Another important point is that LMs never communicate their models to other LMs. They only communicate the model ID (SDR in layer 2/3). Models might be very modality specific whereas the model ID SDR can be associated with any other arbitrary SDR in other LMs from other modalities.

For representing a continuum of similar objects one could use the evidence accumulated to determine object similarity (similar objects will have similar amounts of evidence give a sequence of observations). We implemented this approach here: https://thousandbrainsproject.readme.io/docs/evidence-as-a-similarity-measure But we are not sure if brains can actually robustly encode similarities using SDRs or if we need to come up with a different approach.

4. Do LMs share all the local evidence of each potential object instead of only object IDs when they vote? What is transmitted between LMs during voting?

Voting currently happens on object ID and pose. We could vote only on object ID but it is a lot more informative to also vote on where on the object we are and how the object is rotated. We do this since object and pose recognition are one and the same process in Monty. There is no object detection without pose detection. So when we vote each LM communicates the possible objects and poses and then, like you said, these are translated into the receiving LM’s reference frame since that LM is likely sensing a different part of the object (pose detection is not just about rotation but also location). You are right that technically we also would need to learn object ID associations. Right now we simply assume that all LMs have associated the same object ID with the same object but we don’t want to keep relying on this assumption in the future. This is something we plan to add to our implementation.

I hope this helps! Let me know if you have more questions :slight_smile:

3 Likes

Many thanks Viviane for your thorough reply (also knowing that you all already had a crazy week)! This is very valuable information for me, I need to take some time to digest it a bit before answering, but will definitely do later.

1 Like

Thanks for the clarification, I understand your reasoning better now. It seems that motion parallax would be a good candidate to compute the depth information inside a visual LM without relying on the other LMs. I guess this capability will come later with the integration of temporal dynamics in your algorithm, but I understand that you can already use a temporary shortcut by directly feeding the depth information as a first step.

As for your speculation about where this computation happens in the brain, I would not target the extra sublayers in V1 L4 if we want to extend this capability to mice that don’t have this layer subdivision but still have many depth-selective neurons in V1 L2/3 (a recent reference that you probably already know about: A depth map of visual space in the primary visual cortex ). Said differently, the depth information could be a product of the canonical LM algorithm itself. That being said, maybe the extra sublayers in L4 can enhance this process but it would be nicer if they are not strictly required.

Personally, I feel that recognizing complex objects (like the shape of a coffee cup) in a rotation- & scale-invariant way at the level of a single LM is a strong bet.

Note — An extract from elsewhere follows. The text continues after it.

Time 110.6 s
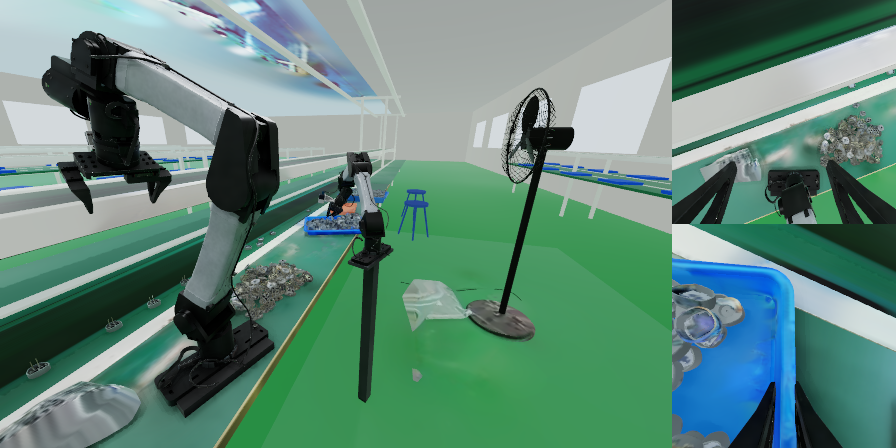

On my side, I have no clue how a cortical column could achieve this by itself (in fact, this is the main reason why I am so keen on relying on inter-LM interactions with “less capable”-LMs to recognize rotation- & scale-invariant cup-like objects). Still, I am curious to see where this path leads.

You mention some hypotheses about how it could be implemented in the brain. I currently have different speculations for the L6b modulatory feedbacks and a grid-cell-like phase coding mechanism in the neocortex:

  • Thalamo-cortical projections to L4 convey information about upcoming motor commands (either explicit like “contract a given neck muscle” or implicit when it is encoded as desired goals / expected outcomes like “turn the head 30° left”; the thalamus gets those signals from other cortical areas via their L5 PT projections, cerebellum or other subcortical motor nuclei like the superior colliculus) and also sensory stimuli for first-order thalamic nuclei. The L6 cortico-thalamic feedbacks of a cortical column dynamically adapt the gain of those motor-command-related thalamo-cortical projections in order to keep its reference frame in sync with the upcoming changes. When the reference frame is in sync with the upcoming changes (the prediction is accurate), then the thalamo-cortical activity is gated; if there is a difference, then only the delta is transmitted to the cortex.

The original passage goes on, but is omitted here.